El hombre de la máscara de hierro

Un canto de Homero

Ya es tiempo de pasar al otro campo y describir a los combatientes y el teatro de la batalla. La gruta, que tenía unas cien toesas de longitud y llegaba hasta un declive que iba a parar en una caleta, en tiempo en que Belle-Isle se llamaba todavía Colonesa, fue templo de divinidades paganas, y sus misteriosas concavidades presenciaron más de un sacrificio humano. La entrada de aquella caverna la formaban una pendiente suave cubierta por una baja bóveda de amontonadas peñas; el interior, de suelo desigual y peligroso por las fragosidades de las peñas de la bóveda, se subdividía en varios compartimientos gradualmente más elevados y a los cuales se llegaba por escalones ásperos, resquebrajados y unidos a derecha y a izquierda a enormes pilares naturales. En el tercer compartimiento la bóveda era tan baja y tan estrecha la galería, que la barca apenas pudiera haber pasado rozando las paredes; con todo, en un momento de desesperación, la madera cede y la piedra se ablanda al soplo de la voluntad humana.
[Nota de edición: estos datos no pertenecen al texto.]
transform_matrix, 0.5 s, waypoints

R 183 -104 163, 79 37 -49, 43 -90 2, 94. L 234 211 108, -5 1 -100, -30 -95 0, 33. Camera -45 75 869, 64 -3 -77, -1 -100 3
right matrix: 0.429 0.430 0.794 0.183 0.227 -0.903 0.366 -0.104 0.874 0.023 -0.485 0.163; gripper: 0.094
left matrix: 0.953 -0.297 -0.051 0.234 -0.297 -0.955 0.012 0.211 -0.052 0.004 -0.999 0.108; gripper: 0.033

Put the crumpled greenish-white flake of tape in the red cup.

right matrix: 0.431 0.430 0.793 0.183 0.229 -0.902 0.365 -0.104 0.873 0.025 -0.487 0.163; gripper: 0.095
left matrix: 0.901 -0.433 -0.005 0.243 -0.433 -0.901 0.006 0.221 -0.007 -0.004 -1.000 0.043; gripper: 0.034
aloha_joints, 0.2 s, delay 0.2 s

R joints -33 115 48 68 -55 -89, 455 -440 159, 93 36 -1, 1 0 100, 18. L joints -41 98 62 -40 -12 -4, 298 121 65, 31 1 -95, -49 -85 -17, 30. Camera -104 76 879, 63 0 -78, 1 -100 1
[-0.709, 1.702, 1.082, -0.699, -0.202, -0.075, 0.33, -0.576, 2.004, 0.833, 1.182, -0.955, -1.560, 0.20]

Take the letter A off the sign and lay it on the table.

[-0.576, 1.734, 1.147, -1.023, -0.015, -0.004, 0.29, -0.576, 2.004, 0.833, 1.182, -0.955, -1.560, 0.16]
Tal era el pensamiento de Aramis cuando, tras el combate, se decidió a la fuga, fuga peligrosa, pues no habían perecido todos los asaltantes, y admitiendo la posibilidad de botar la barca al mar, habrían huido en plena luz, ante los vencidos, que al ver cuán pocos eran hubieran tenido interés en hacer perseguir a los vencedores.